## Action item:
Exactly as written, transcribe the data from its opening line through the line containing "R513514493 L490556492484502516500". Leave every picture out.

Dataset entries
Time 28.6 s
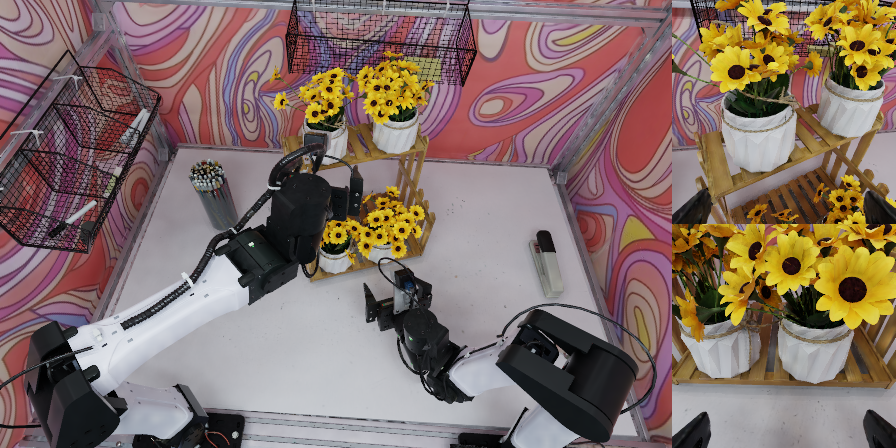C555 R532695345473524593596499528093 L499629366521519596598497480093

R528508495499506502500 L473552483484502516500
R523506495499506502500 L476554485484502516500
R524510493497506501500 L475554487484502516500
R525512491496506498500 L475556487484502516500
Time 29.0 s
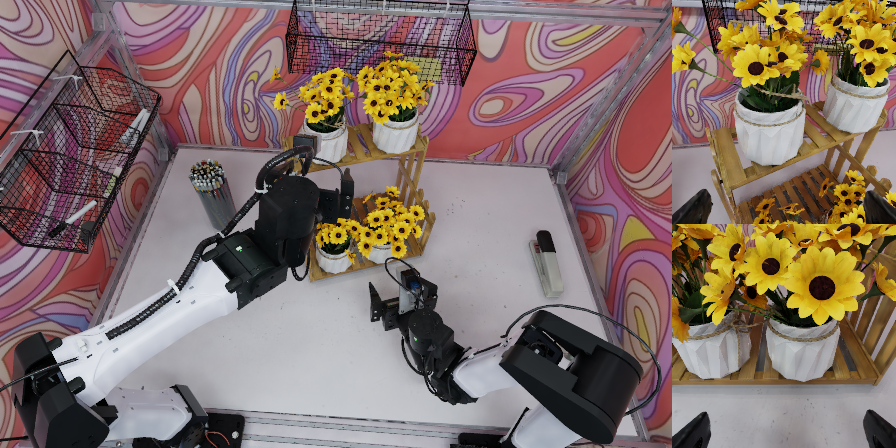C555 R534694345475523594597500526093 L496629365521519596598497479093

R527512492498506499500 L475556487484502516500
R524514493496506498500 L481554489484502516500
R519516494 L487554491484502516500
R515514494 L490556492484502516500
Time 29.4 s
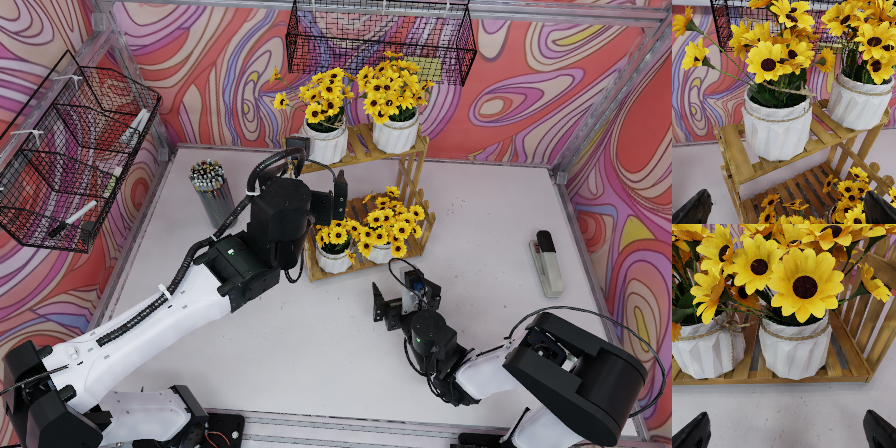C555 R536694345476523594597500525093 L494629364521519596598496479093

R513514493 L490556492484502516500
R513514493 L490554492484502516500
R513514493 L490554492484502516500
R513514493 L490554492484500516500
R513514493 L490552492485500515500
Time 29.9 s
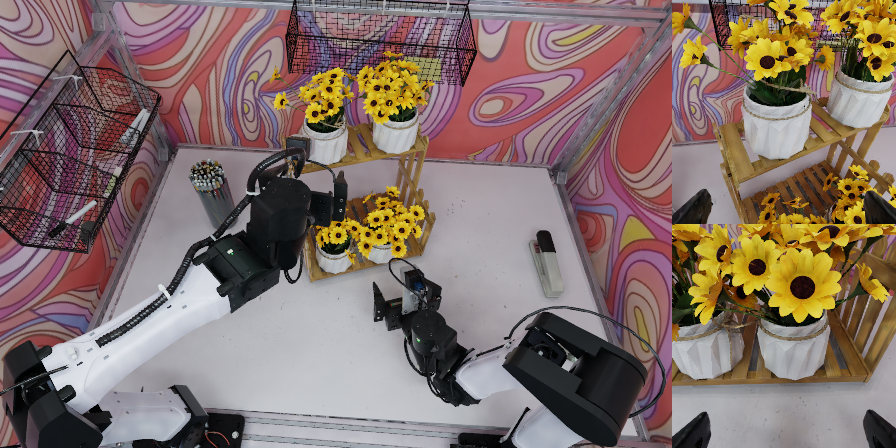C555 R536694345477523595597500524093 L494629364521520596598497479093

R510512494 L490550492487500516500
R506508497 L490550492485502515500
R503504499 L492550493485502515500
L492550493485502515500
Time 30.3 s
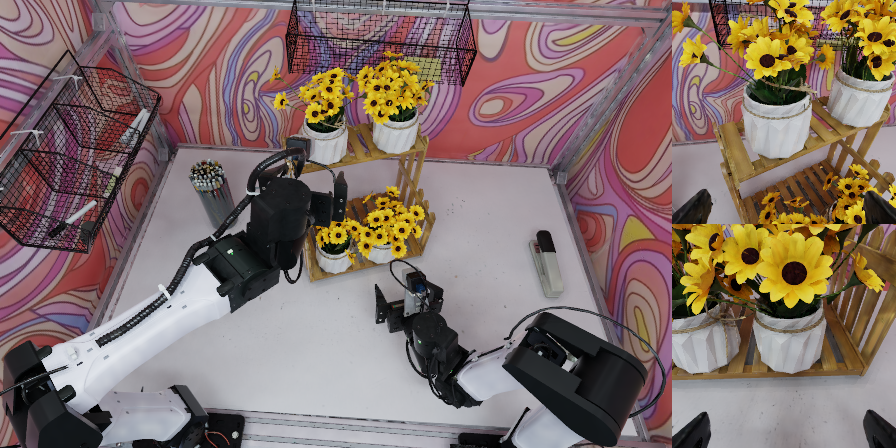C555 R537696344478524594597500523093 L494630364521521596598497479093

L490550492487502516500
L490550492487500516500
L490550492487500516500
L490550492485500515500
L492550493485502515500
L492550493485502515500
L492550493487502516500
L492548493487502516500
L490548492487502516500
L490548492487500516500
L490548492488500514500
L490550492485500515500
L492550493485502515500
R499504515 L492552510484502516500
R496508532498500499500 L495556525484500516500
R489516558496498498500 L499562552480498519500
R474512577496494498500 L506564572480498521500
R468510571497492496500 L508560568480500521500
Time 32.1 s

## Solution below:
Time 28.6 s
C555 R532695345473524593596499528093 L499629366521519596598497480093

R528508495499506502500 L473552483484502516500
R523506495499506502500 L476554485484502516500
R524510493497506501500 L475554487484502516500
R525512491496506498500 L475556487484502516500
Time 29.0 s
C555 R534694345475523594597500526093 L496629365521519596598497479093

R527512492498506499500 L475556487484502516500
R524514493496506498500 L481554489484502516500
R519516494 L487554491484502516500
R515514494 L490556492484502516500
Time 29.4 s
C555 R536694345476523594597500525093 L494629364521519596598496479093

R513514493 L490556492484502516500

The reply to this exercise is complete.